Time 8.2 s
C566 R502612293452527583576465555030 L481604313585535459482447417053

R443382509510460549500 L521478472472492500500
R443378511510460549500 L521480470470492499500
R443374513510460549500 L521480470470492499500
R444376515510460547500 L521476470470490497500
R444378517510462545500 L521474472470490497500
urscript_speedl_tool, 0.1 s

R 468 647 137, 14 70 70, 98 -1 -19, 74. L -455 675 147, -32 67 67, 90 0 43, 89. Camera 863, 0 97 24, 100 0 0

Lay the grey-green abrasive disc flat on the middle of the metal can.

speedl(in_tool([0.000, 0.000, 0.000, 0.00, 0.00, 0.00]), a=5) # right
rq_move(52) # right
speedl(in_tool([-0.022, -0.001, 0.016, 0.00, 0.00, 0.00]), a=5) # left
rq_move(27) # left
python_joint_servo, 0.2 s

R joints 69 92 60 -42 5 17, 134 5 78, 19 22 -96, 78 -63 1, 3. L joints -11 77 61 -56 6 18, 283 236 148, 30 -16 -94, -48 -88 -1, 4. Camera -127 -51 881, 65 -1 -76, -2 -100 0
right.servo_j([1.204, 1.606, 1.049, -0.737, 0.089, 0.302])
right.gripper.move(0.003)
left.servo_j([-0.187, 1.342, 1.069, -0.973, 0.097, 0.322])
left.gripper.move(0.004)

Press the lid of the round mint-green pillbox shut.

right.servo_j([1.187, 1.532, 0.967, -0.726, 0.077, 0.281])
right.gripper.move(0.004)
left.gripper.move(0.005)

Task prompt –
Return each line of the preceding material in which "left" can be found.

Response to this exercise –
speedl(in_tool([-0.022, -0.001, 0.016, 0.00, 0.00, 0.00]), a=5) # left
rq_move(27) # left
left.servo_j([-0.187, 1.342, 1.069, -0.973, 0.097, 0.322])
left.gripper.move(0.004)
left.gripper.move(0.005)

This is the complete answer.